Latiku, "mother of all Indians," taught her people how to build a home.  She said, "this is the kind of house you are going to build to live in," and her people began to build houses after her model.  Latiku laid out the plans for a town, she laid out the plaza and her people made a town.

Multi-level with Access
Multi-level with Access
The Pueblo people build their houses and experience their town as a living, breathing entity.  The east-west alignment of the buildings ensures that the northerly walls protect against cold and winter winds, while the south-facing terraces and doorways trap the sun's heat, which is stored in the heavy massing of adobe walls.  The use of natural building materials and environmental orientation reflect the unique efficiency of the Pueblo city plan.  Because the buildings themselves are an organic and vital architecture, they are allowed to "die" when their lives are done.  The building materials are then recycled or transformed to become a new wall, an oven or another building.

Navajo Hogan
Navajo Hogan
The Navajo people also build their homes from natural materials for optimum integration with the environment.  Though scattered in the landscape, rather than clustered like the pueblos, the Navajo hogan attests to a high level of conservation.  The built-up roof and minimal openings maintain comfortable interior temperatures in both winter and summer.

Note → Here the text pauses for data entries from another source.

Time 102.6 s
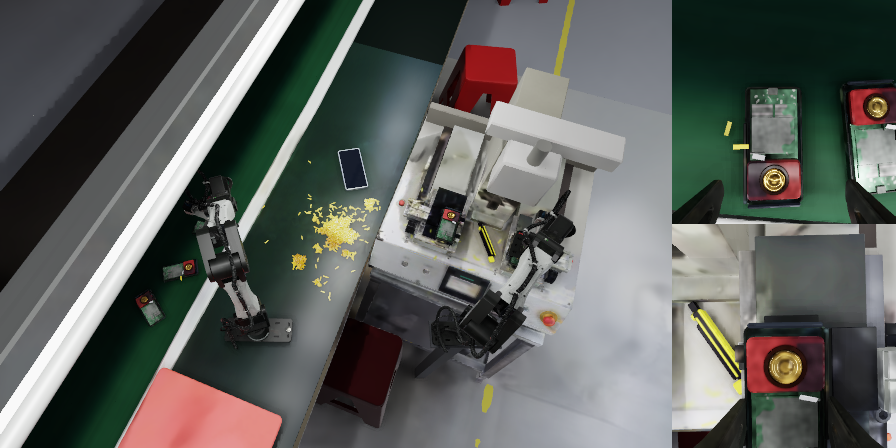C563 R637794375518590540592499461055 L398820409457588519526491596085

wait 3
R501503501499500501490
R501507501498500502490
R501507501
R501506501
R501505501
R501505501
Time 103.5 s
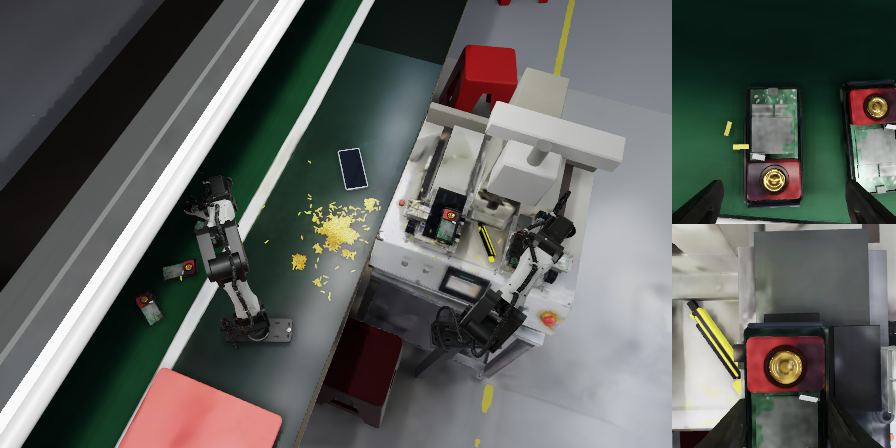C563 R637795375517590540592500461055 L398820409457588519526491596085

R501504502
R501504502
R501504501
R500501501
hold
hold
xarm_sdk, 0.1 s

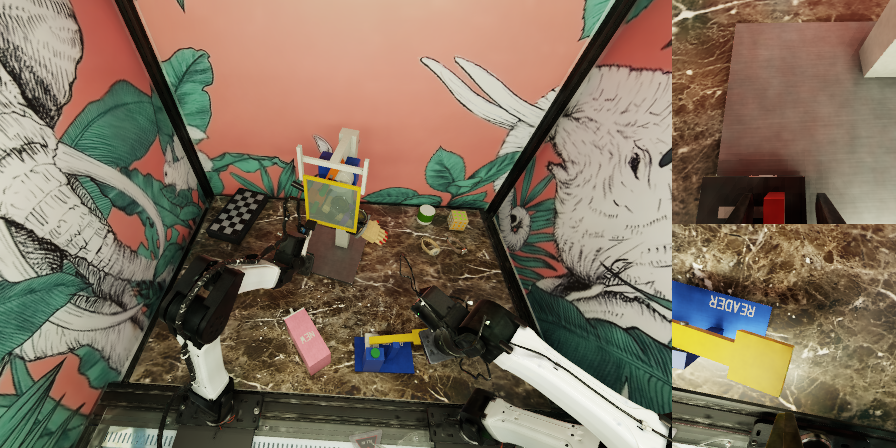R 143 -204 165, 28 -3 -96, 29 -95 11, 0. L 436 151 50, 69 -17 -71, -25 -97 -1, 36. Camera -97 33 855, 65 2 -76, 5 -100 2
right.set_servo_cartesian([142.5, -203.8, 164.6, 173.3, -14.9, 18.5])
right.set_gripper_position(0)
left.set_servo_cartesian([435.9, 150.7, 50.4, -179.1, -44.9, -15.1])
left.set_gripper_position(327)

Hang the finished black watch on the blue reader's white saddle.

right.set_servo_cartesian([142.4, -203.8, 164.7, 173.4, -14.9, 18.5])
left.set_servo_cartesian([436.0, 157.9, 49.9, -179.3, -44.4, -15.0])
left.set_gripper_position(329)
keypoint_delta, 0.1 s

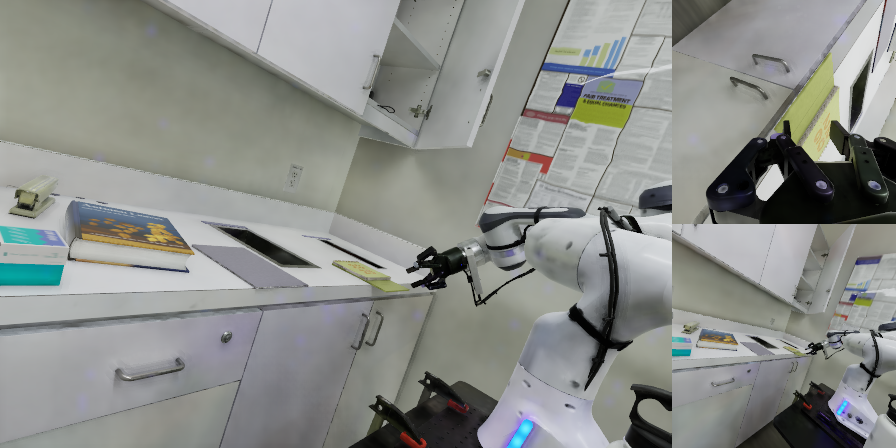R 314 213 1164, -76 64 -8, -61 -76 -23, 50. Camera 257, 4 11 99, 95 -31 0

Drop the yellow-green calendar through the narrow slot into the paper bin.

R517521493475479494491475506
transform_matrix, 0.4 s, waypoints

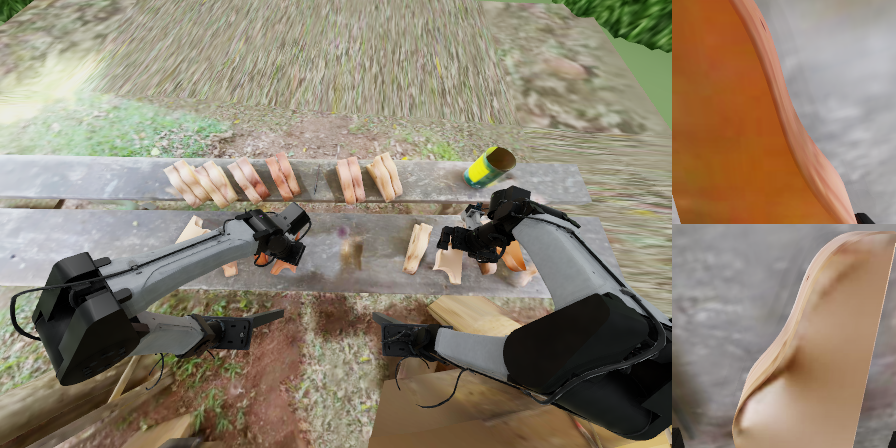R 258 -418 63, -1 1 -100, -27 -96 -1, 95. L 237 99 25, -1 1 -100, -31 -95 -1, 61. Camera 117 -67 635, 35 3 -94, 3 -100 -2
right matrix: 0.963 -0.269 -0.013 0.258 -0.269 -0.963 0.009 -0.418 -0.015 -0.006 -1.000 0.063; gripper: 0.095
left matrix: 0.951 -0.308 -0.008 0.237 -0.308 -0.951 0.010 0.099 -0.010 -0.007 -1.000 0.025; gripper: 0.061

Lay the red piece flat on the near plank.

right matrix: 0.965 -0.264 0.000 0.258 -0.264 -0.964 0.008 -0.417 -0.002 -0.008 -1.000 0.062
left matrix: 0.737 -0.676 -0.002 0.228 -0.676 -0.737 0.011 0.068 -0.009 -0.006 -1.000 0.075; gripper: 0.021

The pioneering Spanish settlers who entered the Southwest in the 16th century brought with them strict ordinances for town planning.  The "Laws of the Indies" demanded that the plaza be laid out first and then the streets, gates and principal roads, always leaving a certain proportion of open space.   Around the plaza, the cathedral, offices of the royal council and public lands were mandated.  The colonists, however, adapted the European edicts to the New World frontier.  Residences were often scattered away from the plaza, and the prescribed, regularly laid out streets became meandering cow paths. 

The coming of the railroad in the late 1880's brought building materials, technologies and city planning ideas from the eastern United States to the Southwest.  Though they often reflected the current "style" of architecture popular in the East, they failed to address the Southwest climate and ready availability of materials.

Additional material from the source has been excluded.